Ce 29 janvier, l’opposition écolo m’a interpellé sur le sujet au cours du Conseil communal. J’ai ainsi pu confirmer la volonté du Collège louviérois de peser sur le débat afin que la task force constituée du pouvoir fédéral et régional élargisse sa réflexion à l’ensemble des bassins sidérurgiques.

J’ai rappelé toute la nécessité de rester vigilant quant au devenir de la sidérurgie dans notre ville, mais j’ai aussi souligné qu’il ne fallait pas non plus sombrer dans un défaitisme aveugle. Il y a 15 ans, la sidérurgie allemande semblait dans une impasse et connaissait une crise au moins aussi grave que la nôtre. En Allemagne, des décisions courageuses ont été prises dans le cadre d’une concertation élargie, une politique à long terme a été mise en place et aujourd’hui, malgré le marasme, l’acier allemand est bénéficiaire. Si cela a été possible en Allemagne, pourquoi ne le serait-ce pas également chez nous ?

Enfin, j’ai souligné que l’Union Européenne, au travers de son Commissaire M. Antonio Tajani, suit ce dossier de près. Monsieur Tajani prépare en effet un plan d’action pour l’industrie, avec un important volet sur l’acier. C’est à mon sens un élément extrêmement positif car l’avenir de l’acier ne se pose pas uniquement en Belgique, mais au contraire dans l’ensemble de l’Europe.

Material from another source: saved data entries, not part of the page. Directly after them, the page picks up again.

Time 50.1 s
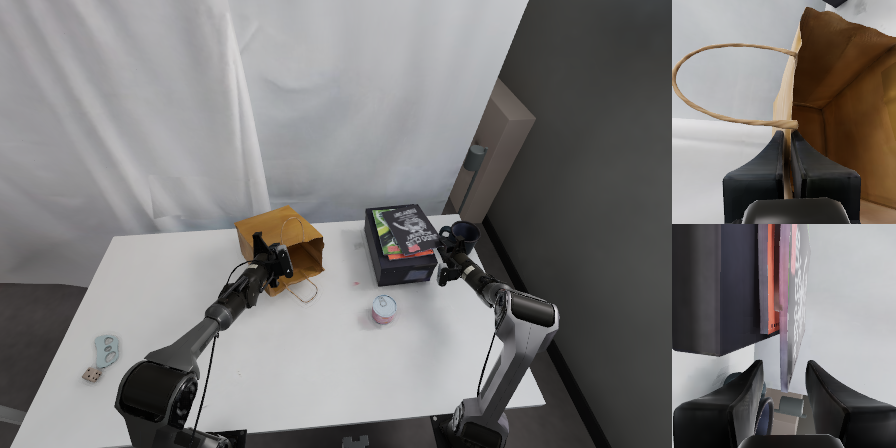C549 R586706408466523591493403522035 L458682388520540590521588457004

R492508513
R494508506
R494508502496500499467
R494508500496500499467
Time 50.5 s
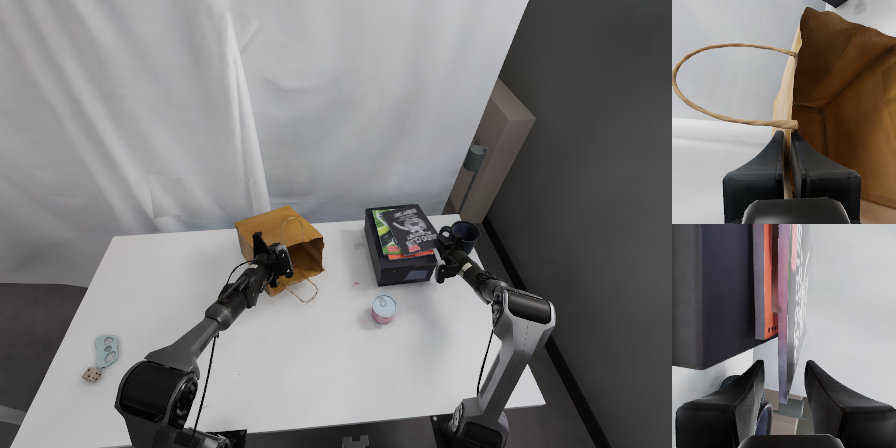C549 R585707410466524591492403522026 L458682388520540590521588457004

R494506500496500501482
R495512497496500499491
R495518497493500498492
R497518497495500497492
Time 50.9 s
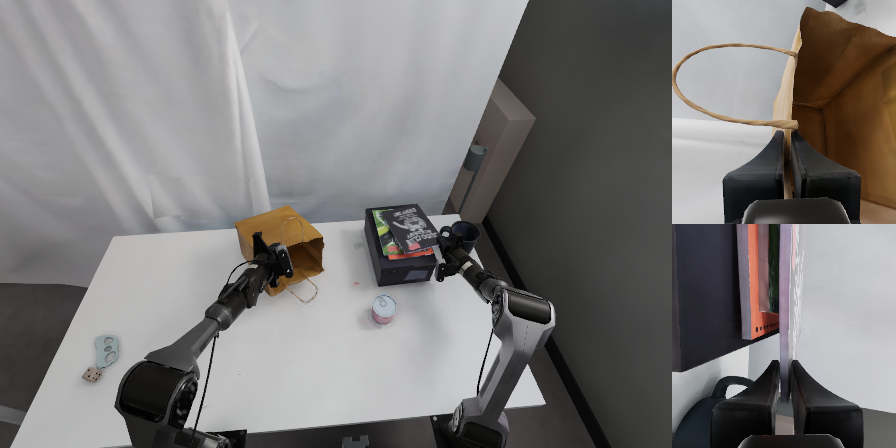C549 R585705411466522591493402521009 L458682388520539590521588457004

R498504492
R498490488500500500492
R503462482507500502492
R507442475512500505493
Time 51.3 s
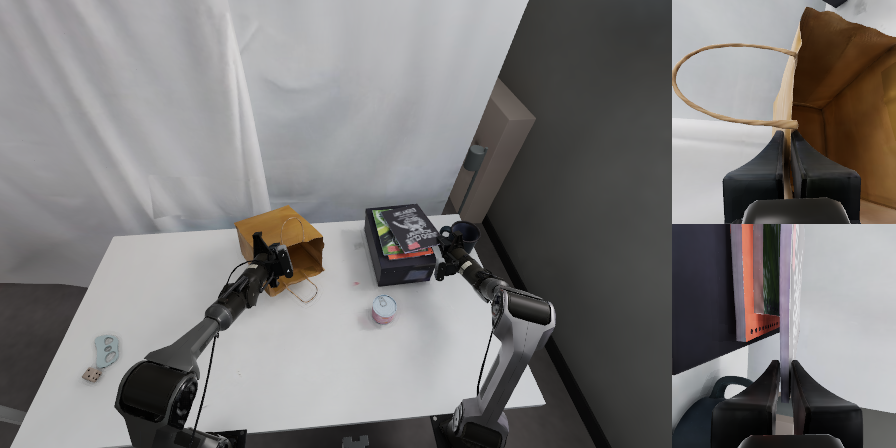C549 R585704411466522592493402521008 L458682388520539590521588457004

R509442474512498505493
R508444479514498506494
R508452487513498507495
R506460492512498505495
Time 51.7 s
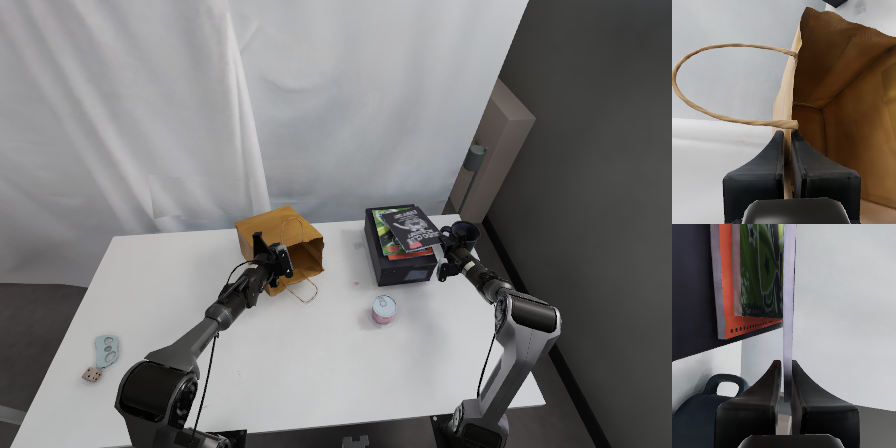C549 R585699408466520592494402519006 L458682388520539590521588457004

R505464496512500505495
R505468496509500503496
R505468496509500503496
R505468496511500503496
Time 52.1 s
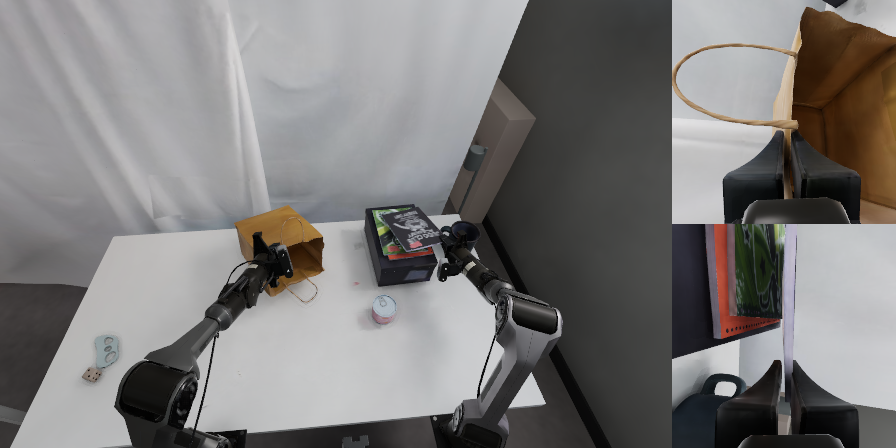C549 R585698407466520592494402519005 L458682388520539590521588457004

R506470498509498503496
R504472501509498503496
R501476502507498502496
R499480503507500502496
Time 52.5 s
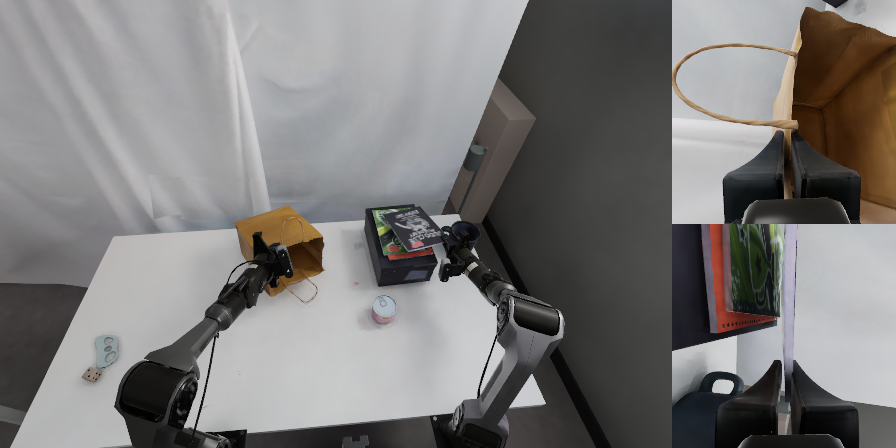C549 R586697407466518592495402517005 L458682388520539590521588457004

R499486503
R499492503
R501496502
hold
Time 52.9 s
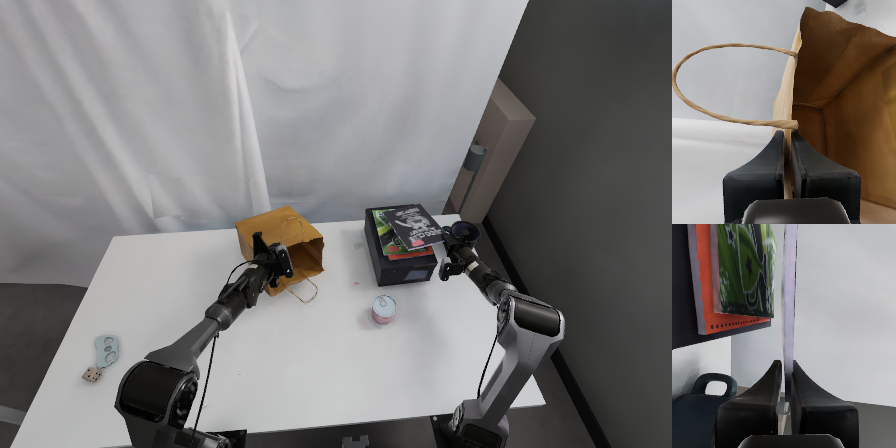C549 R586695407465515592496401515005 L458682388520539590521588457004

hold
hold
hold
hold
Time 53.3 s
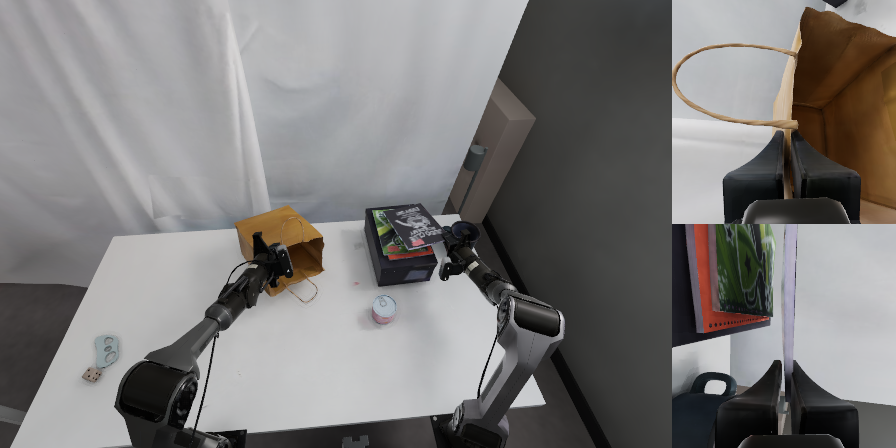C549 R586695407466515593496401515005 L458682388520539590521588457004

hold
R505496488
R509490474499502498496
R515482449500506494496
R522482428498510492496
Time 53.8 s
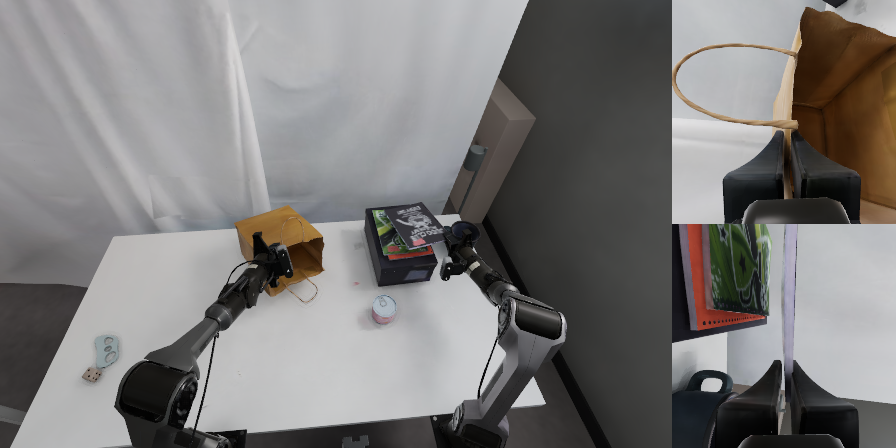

Pour ma part, j’estime qu’il est nécessaire d’aller de l’avant et qu’à La Louvière, des contacts doivent être rapidement pris avec les directions de Duferco et de NLMK pour que, dès maintenant, un plan de reconversion des terrains et des bâtiments inutilisés soit mis en place. Il serait regrettable d’attendre la dernière minute pour agir.